[early patch] Speed up decl chaining

Rafael EspĂ­ndola rafael.espindola at gmail.com
Sat Oct 19 14:51:51 PDT 2013


> How is it hard to measure? Just look at the distribution of redeclaration
> chain lengths. What I'm trying to get across is that focusing on asymptotic
> complexity if the overwhelming majority of cases are "constant-sized" seems
> a bit misguided. It's always possible to add a fallback mechanism to
> guarantee good asymptotic complexity. It's the same principle as
> SmallVector: you ensure that a specific common case is very fast, and fall
> back to a slower version when the assumptions that enable the optimization
> fail.
>
> The method I suggested for packing bits of the address that is O(n) links
> away into the low bits of each link is kind of a hack, but it *does*
> guarantee constant time access to that node.

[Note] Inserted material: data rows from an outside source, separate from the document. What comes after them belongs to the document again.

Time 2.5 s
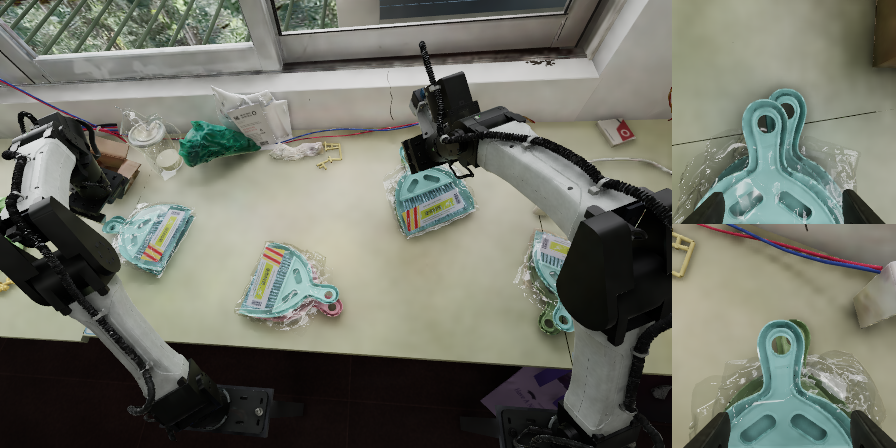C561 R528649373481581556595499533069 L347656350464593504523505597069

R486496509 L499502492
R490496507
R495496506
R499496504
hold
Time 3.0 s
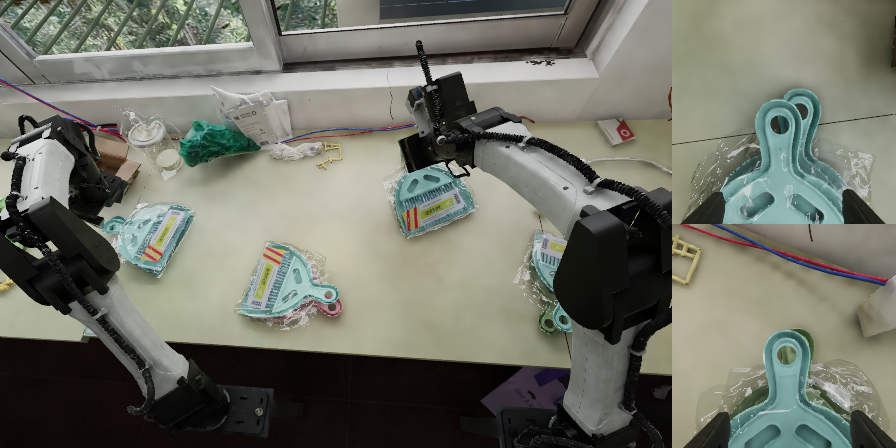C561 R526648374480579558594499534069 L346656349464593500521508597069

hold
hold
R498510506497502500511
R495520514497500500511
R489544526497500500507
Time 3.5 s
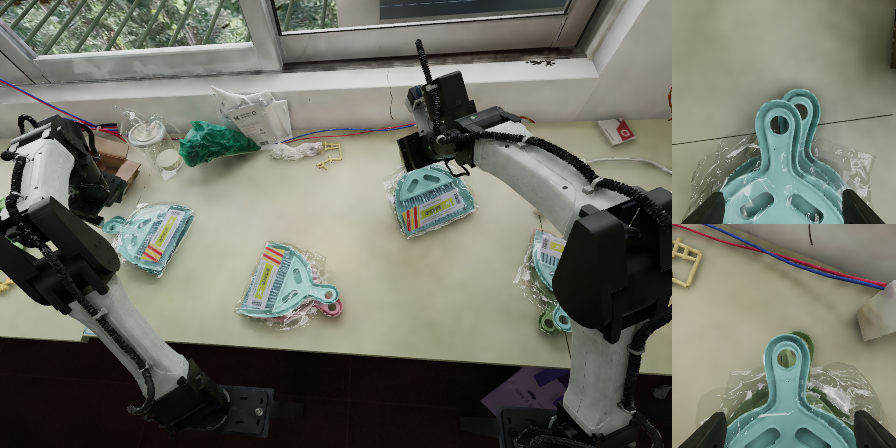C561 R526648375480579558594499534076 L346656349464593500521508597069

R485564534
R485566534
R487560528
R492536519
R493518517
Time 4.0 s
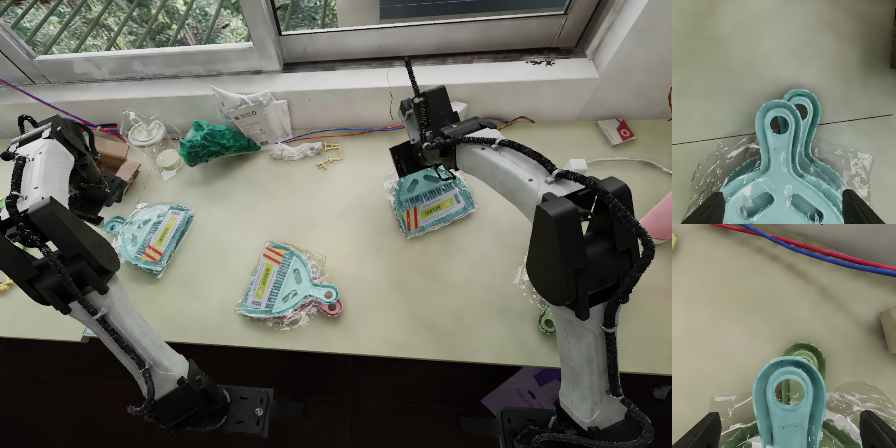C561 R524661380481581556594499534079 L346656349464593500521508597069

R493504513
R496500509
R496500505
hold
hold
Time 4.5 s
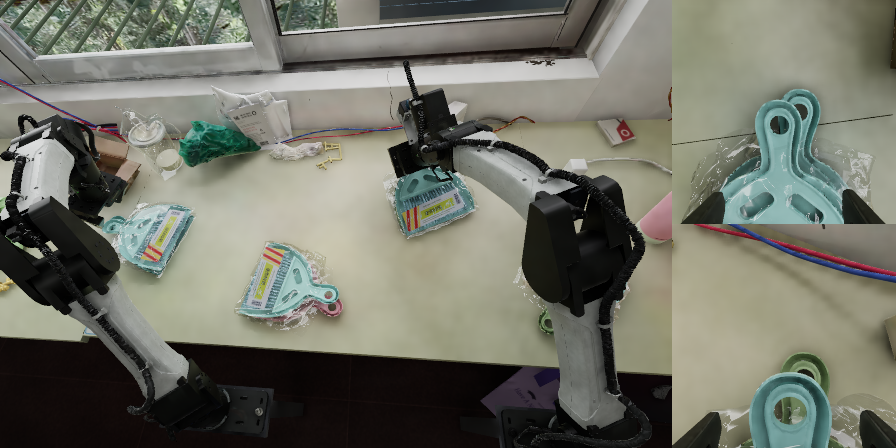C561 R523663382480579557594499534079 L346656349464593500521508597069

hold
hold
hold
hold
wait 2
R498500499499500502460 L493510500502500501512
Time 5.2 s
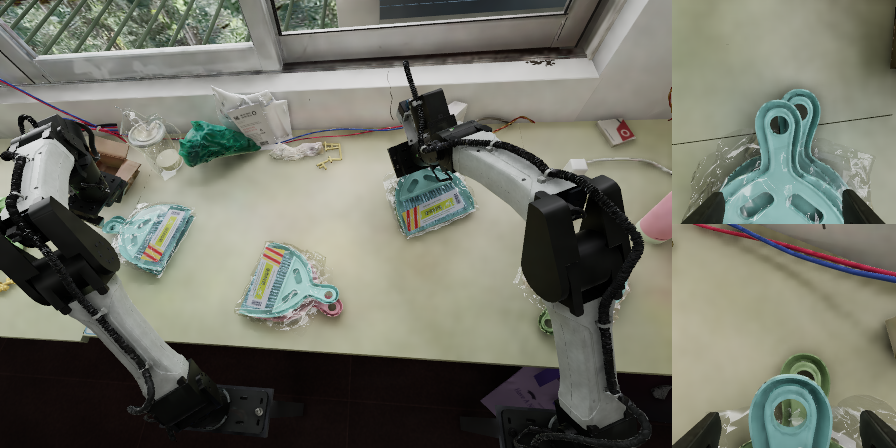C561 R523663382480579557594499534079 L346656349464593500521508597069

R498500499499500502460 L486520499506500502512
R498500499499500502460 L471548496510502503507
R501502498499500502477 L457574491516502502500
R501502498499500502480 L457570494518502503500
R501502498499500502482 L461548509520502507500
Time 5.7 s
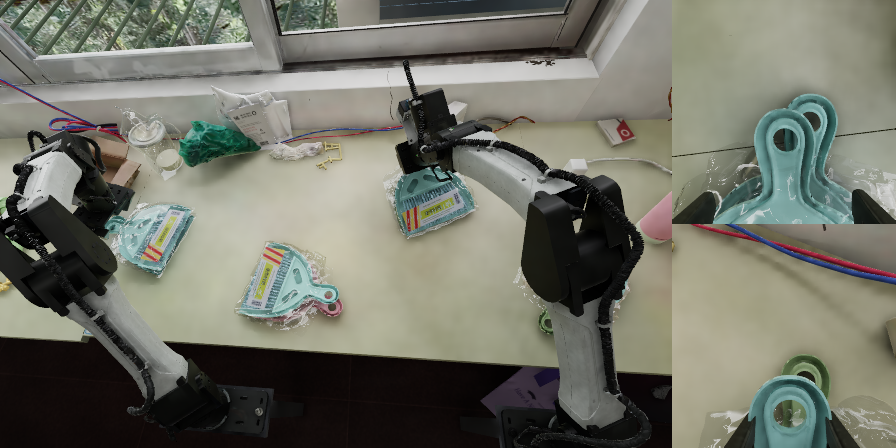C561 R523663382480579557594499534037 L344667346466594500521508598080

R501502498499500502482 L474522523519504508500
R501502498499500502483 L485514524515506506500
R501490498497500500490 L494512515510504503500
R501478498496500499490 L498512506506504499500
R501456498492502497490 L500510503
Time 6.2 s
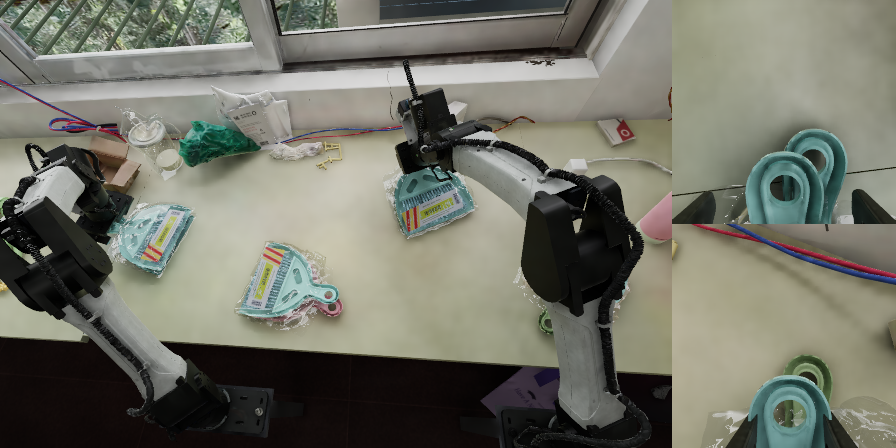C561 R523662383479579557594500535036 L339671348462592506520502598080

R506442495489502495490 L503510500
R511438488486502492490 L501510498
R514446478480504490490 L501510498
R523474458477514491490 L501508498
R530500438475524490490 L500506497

It fixes a cases that was reported it pr10651. The reduced tetscase
seemed an interesting bug to work on my time. If you find computing
statistics more interesting, nothing stops you from doing it.

>> For example, when this benchmark first came to being, the linkage
>> computation was non linear and dominated. Fixing it helped existing
>> code and moved the hot spot to decl linking. It looks like the hot
>> path is back to linkage computation, and we are still a lot slower
>> than gcc on this one, so fixing decl chaining will make this a good
>> linkage benchmark again.
>>
>> Unbounded super linear algorithms in general provide a minefield that
>> is not very user friendly.
>
>
> Your patch doesn't seem to affect the asymptotic complexity of anything
> though.

It does. Building a decl chain with N elements goes from O(n^2) to O(n).